Definition H5Aopen.hpp:56
void unmute()
restores previously saved error handler with h5::mute Read on Error Handling/Exceptions
Definition H5Eall.hpp:41
void mute()
removes default error handler preventing diagnostic error messages printed for direct CAPI calls....
Definition H5Eall.hpp:28

Observations from the emitted code:

  • timestamp_nssn_timestamp_ns (name_all applied)
  • labellbl (name overrides name_all)
  • debug_samples → absent entirely (ignore)
  • readingssn_readings (name_all applied)
  • on_missing("ignore") → early return in both scatter and gather when dataset absent
  • alias("Session") → generated namespace is h5::generated::Session_ instead of sn__sensor__session_t_
  • chunk(256) + compress("gzip", 6) → emitted in the dataset-creation branch (not shown above for brevity)

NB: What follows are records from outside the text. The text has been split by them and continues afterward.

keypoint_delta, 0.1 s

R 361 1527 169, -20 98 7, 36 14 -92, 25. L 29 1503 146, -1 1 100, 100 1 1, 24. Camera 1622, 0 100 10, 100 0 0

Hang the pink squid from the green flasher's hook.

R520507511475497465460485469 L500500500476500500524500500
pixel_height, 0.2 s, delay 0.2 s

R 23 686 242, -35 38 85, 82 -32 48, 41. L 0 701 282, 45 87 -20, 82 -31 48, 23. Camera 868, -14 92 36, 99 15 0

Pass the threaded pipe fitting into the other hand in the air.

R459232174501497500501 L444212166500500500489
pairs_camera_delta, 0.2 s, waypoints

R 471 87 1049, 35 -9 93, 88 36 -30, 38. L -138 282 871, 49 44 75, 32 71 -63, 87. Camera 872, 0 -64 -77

8. Relationship to the multi-backend doc

Per Steven's architecture:

  • **h5::*** is the canonical namespace when h5cpp is used directly — the common case. This doc specifies it.
  • **h5::proto::*** stays in tasks/h5cpp-compiler-multi-backend-architecture.md as the namespace for the multi-backend roof's protobuf sub-scope.

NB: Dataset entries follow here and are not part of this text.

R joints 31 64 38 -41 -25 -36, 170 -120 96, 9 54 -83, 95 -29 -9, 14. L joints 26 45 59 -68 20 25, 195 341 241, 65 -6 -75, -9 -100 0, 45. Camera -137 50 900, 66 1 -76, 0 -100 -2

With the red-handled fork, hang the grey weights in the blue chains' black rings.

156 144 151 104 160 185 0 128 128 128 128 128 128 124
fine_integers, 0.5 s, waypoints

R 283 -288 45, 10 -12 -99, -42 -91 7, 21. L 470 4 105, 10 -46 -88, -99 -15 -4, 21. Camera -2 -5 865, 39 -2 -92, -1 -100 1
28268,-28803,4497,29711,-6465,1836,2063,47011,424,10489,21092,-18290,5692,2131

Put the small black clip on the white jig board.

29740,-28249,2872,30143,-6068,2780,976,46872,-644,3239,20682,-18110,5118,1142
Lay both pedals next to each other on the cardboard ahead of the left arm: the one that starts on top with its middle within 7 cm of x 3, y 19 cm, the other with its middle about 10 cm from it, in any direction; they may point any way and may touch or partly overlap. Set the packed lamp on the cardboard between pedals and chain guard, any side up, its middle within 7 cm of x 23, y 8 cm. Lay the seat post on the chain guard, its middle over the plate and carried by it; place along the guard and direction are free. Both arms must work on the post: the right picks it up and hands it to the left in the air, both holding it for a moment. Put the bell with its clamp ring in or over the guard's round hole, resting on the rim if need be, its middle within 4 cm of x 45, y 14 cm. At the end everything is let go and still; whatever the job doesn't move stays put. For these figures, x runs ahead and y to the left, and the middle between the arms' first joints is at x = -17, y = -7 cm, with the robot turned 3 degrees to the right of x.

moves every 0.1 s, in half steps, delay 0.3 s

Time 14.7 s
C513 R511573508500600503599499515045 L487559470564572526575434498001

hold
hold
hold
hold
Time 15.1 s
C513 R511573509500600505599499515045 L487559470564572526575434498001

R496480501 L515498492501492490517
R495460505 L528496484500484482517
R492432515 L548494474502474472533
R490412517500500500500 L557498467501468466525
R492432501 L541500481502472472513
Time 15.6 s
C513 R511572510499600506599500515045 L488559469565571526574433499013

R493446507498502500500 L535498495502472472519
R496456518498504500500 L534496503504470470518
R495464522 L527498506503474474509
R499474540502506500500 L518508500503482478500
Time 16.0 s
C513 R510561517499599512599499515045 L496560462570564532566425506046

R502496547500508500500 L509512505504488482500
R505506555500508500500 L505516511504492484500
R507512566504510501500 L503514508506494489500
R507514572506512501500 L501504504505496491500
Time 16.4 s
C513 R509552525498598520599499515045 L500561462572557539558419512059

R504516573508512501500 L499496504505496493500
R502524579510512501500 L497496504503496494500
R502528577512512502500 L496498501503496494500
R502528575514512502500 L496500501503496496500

A user writing pure HDF5 code uses [[h5::name(...)]], [[h5::chunk(...)]], etc. A user writing multi-backend code uses [[h5::proto::field(N)]] for protobuf concerns and [[h5::name(...)]] for HDF5 concerns on the same struct. The two scopes don't compete.


9. Gap analysis — what exists today vs. what the taxonomy specifies

Tier 1 — fully implemented

Attribute Today Status
h5::name("x") Rewriter + consumer + producer wired for tier-1 and tier-2 ✔ Complete
h5::ignore Rewriter + consumer + producer wired for tier-1 and tier-2 ✔ Complete
h5::chunk(N) Class-level int read; passed to scatter_type_impl; emits H5Pset_chunk ✔ Complete
h5::compress("gzip", level) Class-level string+int read; emits H5Pset_deflate ✔ Complete

Tier 2 — fully implemented

Attribute Today Status
h5::doc("...") Class-level string read; emitted as // doc: "..." comment ✔ Complete
h5::alias("Name") Class-level string read; emitted as comment; drives generated namespace name ✔ Complete
h5::version("N") Class-level string read; emitted as // version: "N" comment ✔ Complete
h5::name_all("pre", "suf") Class-level strings read; applied to all field on-disk names; per-field h5::name overrides ✔ Complete
h5::on_missing("error" \| "ignore" \| "create") Class-level string read; modifies scatter/gather exists logic ✔ Complete
h5::serialize_full Class-level flag; forces tier-1 emission; non-POD fields implicitly skipped ✔ Complete

Tier 3 / future — none requested

No additional attributes are currently in scope for issue #32. Potential future additions (not designed, not requested):

Attribute Potential Purpose
h5::shuffle Enable byte-shuffle filter before compression (common pre-filter for h5::compress).
h5::fletcher32 Enable Fletcher32 checksum on the dataset.
h5::scaleoffset(int, int) Enable scale-offset filter for lossy compression of floating-point data.
h5::dimension_labels("time", "channel") Label dataset dimensions for self-describing data cubes.
h5::reject Compile-error if the HDF5 producer is asked to emit this type. Counterpart of pb::reject.
h5::tier(N) Escape hatch for the tier classifier — force a class into a specific tier when auto-detection is wrong.

10. Implementation phasing (historical — all complete)

  1. Phase 1: Source rewriter (h5_attr_translator.hpp) + AST reader (h5_attr_reader.hpp). Rewrites [[h5::xxx(...)]][[clang::annotate("h5::xxx", ...)]]. Generic enough to share across backends.
  2. Phase 2: Consumer extension (consumer.hpp) — tier classification (utils::determine_tier), attribute reading, routing to correct emission path.
  3. Phase 3: Producer extension (producer_h5.hpp) — register_struct for tier-1, scatter_type / gather_type for tier-2. Wired name, ignore, chunk, compress.
  4. Phase 4: Metadata attributes — doc, alias, version, name_all, on_missing, serialize_full. All wired into both tier-1 and tier-2 paths.
  5. Phase 5 (C++26): Typed-annotation form via reflection. h5cpp-compiler becomes optional for h5cpp users on C++26 toolchains.